Pour Doha, le but n’est pas uniquement de s’imposer sur la scène sportive internationale. Ces initiatives lui permettent aussi, via des campagnes de communication de polir son image passablement écornée par des accusations de violations des droits des travailleurs étrangers, des affaires  de pots-de-vin et de corruption dans le cadre de l’organisation de la Coupe du Monde de football de 2022.

L’investissement du Qatar dans les médias, et en particulier audiovisuels, ne s’est pas limité à la chaîne d’information Al-Jazeera. Avec le lancement d’Al Jazeera Sports, qui a ensuite été rebaptisée Bein Sport, Doha veut couvrir les compétitions sportives dans la plupart des régions du monde, que ce soit dans les régions arabes ou africaines, en Asie ou en Amérique du Nord. La station se taillera peu à peu une position quasi-monopolistique, qui fera d’elle un outil privilégié de la diplomatie qatarie. Autant dire un axe privilégié de la stratégie d’influence que le Qatar ambitionne de mener dans plusieurs régions du monde, dont la Tunisie.

Le Président Caïd Essebsi et l’Emir du Qatar au sommet Tunisia 2020, parrainé par l’émirat gazier

La présence qatarie en Tunisie

Le Qatar est le premier investisseur arabe en Tunisie, et fournit 120 mille emplois (saisonniers et fixes) dont la plupart dans le secteur des services (tourisme, banques, télécom). L’émirat gazier se place, depuis quelques années, entre la deuxième et la quatrième position des investisseurs étrangers en Tunisie avec la France, l’Allemagne et l’Italie.

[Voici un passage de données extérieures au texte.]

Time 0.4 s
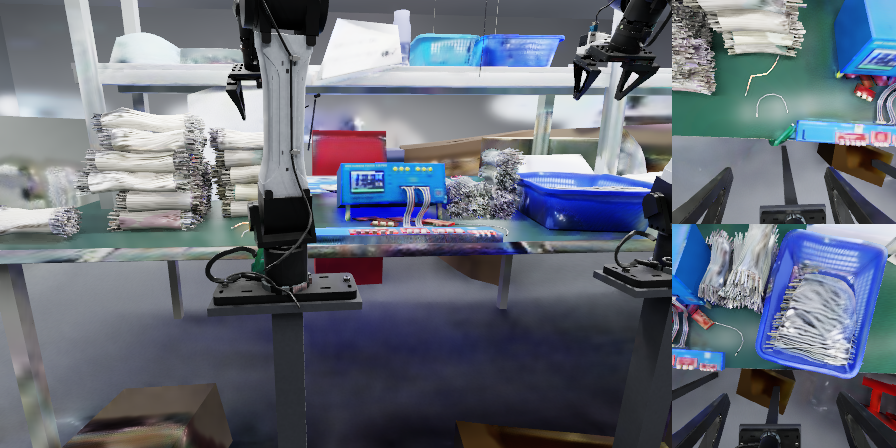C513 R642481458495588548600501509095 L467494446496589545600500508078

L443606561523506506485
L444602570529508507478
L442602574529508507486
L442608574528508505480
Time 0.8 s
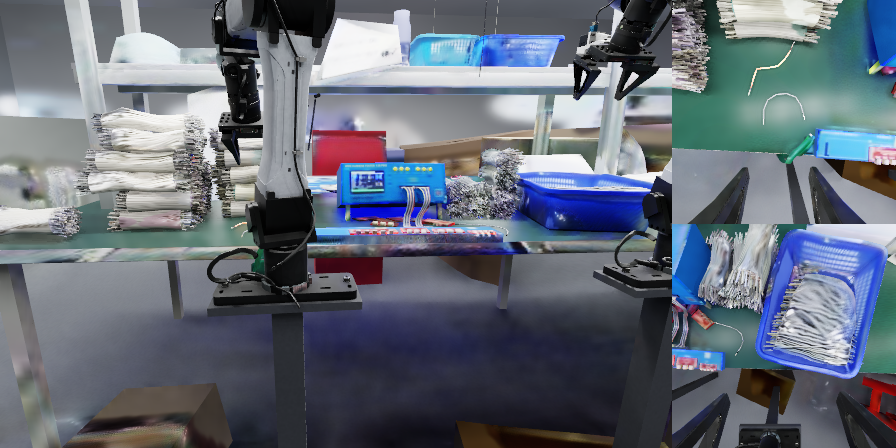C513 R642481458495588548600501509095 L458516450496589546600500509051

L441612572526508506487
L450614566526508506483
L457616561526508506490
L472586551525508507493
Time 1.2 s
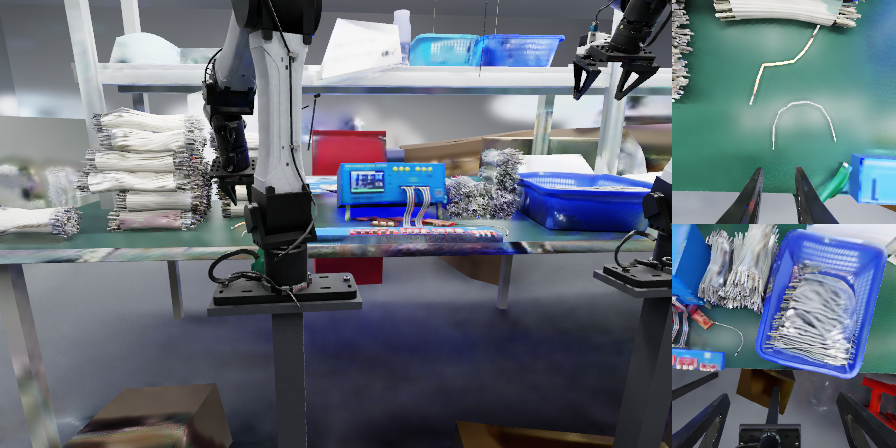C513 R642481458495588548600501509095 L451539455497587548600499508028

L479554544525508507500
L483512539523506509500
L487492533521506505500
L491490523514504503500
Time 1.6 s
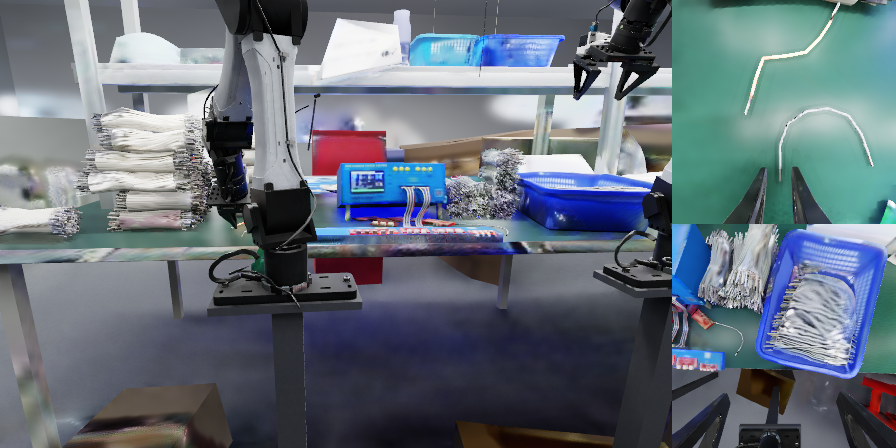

C’est dans ce contexte que s’inscrit la signature du contrat de sponsoring entre la Qatar Airways et le CA. Tandis que l’actualité économique et financière est marquée par les révélations sur les négociations secrètes menées il y a quelques mois entre  la Tunisie et le Qatar concernant la cession d’une part des actions de Tunisair au profit de Qatar Airways. Ces éléments ont du reste été rendus publics par le journal tunisien Echourouk, et repris par le site d’information NorthAfrica Post. Les pourparlers en question ont été depuis suspendus, et le PDG de la compagnie aérienne tunisienne, Elyes Mnakbi a fini par être limogé. A priori, le projet avorté ne semble pas lié à l’accord conclu avec le CA. Cependant, le parrainage d’une équipe bénéficiant d’une grande popularité dans les différentes régions de notre pays pourrait aider les alliés politiques et médiatiques du Qatar à mieux faire passer les projets de l’émirat gazier en Tunisie. D’aucuns y verront une manière de pousser à la finalisation de l’accord entre les compagnies aériennes des deux pays. Et ce n’est pas la première fois que Doha vise à se rallier l’opinion publique via des campagnes de marketing et de communication afin de favoriser ses  investissements commerciaux.

Moncef Marzouki a bénéficié, depuis son investiture fin 2011, d’un grand appui médiatique qatari. La photo est prise d’une de ses nombreuses interviews sur Al-Jazeera tourné en février 2017.

Ainsi, l’influente présence qatarie en Tunisie tire profit de ses relations avec des intellectuels et des médias locaux. Le soutien prodigué à des partis politiques (tels Ennahdha, Congrès pour la République) a également pu contribuer à  protéger ses investissements et sécuriser ses intérêts en Tunisie. Pour rappel, l’ancien président Mohamed Moncef Marzouki avait mis en garde, dans l’une de ses déclarations, que « quiconque s’en prend au Qatar devra assumer ses responsabilités face à sa conscience et devant la loi ».